When you do a “present(RHS1)” it’s checking if the whole array is present, which it is not. Only one third of it is.

Also, note that when RHS1 is used: “GK(I,K)=ACOEFI*(1+ACOEF*PRIK)*RHS1(I,J,K,1)”, you have “1” in the third dimension which doesn’t exist on the device.

Likely changing:

!$acc enter data copyin ( RHS1(0:M1, 0:M2, 0:M3, 3) )

to

!$acc enter data copyin ( RHS1(0:M1, 0:M2, 0:M3, 1:3) )

or

!$acc enter data copyin ( RHS1(0:M1, 0:M2, 0:M3, :) )

will fix the issue.

Our compiler used to treat “3” as if it were “1:3”, but we needed to change this a few years ago. While nice for the user, it’s not standard complying and we got complaints. We have a flag “-gpu=implicitsections” to revert the behavior, but I’d still suggest explicitly adding the section.

Hope this helps,
Mat

2 Likes

I really appreciate your kind, clear answers.
Now i understand about ‘present’ clause.

I have some questions about the last descriptions.
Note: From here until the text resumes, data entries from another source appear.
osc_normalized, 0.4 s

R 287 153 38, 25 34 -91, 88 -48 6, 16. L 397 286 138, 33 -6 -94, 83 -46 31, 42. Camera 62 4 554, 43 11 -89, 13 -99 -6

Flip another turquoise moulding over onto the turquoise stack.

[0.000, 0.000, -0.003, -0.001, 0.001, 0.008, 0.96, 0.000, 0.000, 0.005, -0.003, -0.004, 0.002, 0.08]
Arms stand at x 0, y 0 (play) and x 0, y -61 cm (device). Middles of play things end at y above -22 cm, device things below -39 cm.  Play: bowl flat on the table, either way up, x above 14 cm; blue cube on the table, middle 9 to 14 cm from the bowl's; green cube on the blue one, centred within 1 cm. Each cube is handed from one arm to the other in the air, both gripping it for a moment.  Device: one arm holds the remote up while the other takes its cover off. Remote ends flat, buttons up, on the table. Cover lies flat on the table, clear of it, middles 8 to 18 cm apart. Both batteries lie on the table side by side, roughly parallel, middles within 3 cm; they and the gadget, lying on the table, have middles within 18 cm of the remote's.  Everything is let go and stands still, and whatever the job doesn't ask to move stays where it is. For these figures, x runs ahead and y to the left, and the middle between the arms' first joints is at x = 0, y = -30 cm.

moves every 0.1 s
Our compiler used to treat “3” as if it were “1:3”, but we needed to change this a few years ago. While nice for the user, it’s not standard complying and we got complaints. We have a flag “-gpu=implicitsections” to revert the behavior, but I’d still suggest explicitly adding the section.
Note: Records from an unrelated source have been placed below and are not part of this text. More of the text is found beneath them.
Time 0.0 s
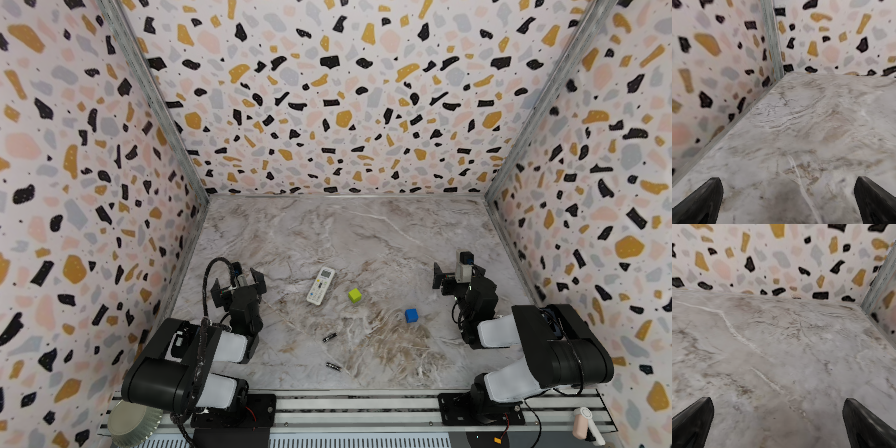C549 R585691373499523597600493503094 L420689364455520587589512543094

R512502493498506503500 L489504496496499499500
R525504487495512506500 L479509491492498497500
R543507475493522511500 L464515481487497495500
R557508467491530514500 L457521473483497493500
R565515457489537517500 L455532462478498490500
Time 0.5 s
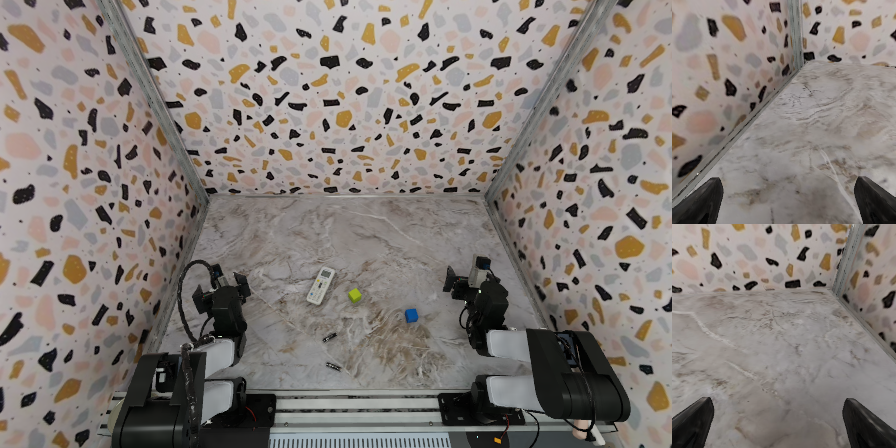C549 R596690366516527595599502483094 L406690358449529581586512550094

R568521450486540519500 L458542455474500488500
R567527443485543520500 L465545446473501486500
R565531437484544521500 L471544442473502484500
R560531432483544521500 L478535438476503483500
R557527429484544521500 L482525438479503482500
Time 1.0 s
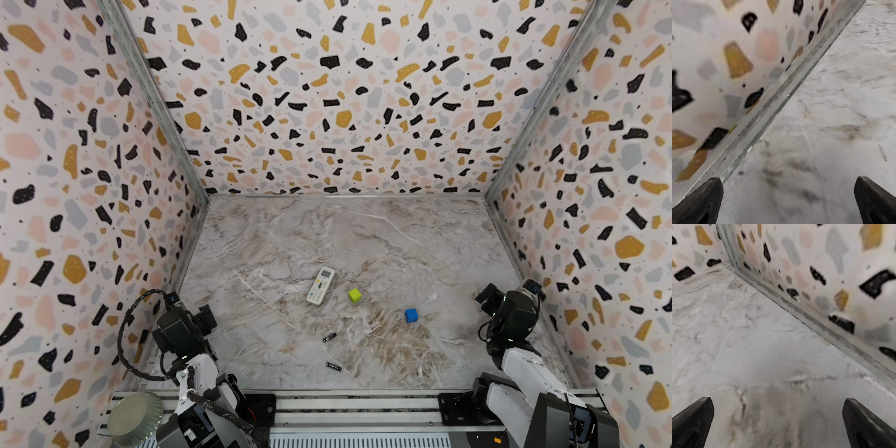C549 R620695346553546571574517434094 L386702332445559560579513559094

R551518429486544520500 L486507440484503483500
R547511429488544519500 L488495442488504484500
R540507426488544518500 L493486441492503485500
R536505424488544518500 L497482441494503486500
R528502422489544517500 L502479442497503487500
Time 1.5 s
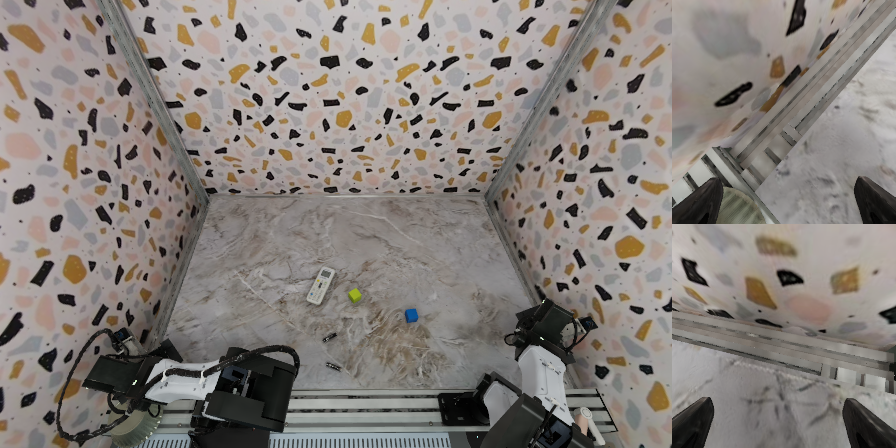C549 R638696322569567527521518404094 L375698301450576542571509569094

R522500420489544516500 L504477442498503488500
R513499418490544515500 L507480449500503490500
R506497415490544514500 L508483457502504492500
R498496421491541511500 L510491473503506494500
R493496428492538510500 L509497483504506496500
Is it correct that the following modifications are necessary to make the correct code?

from.
!$acc enter data copyin ( RHS1(0:M1, 0:M2, 0:M3, 3) )
to.
!$acc enter data copyin ( RHS1(0:M1, 0:M2, 0:M3, 1:3) )

and also
from.
!$acc enter data copyin ( X(M1), Y(M2), Z(M3) )
to.
!$acc enter data copyin ( X(1:M1), Y(1:M2), Z(1:M3) )

I understand about RHS1.
But should X(M1) also be changed to X(1:M1)?

But should X(M1) also be changed to X(1:M1)?

Correct. “X(M1)” says to create and copy a single element of X. “X(1:M1)” says to create and copy all elements from 1 to M1.

1 Like

This topic was automatically closed 14 days after the last reply. New replies are no longer allowed.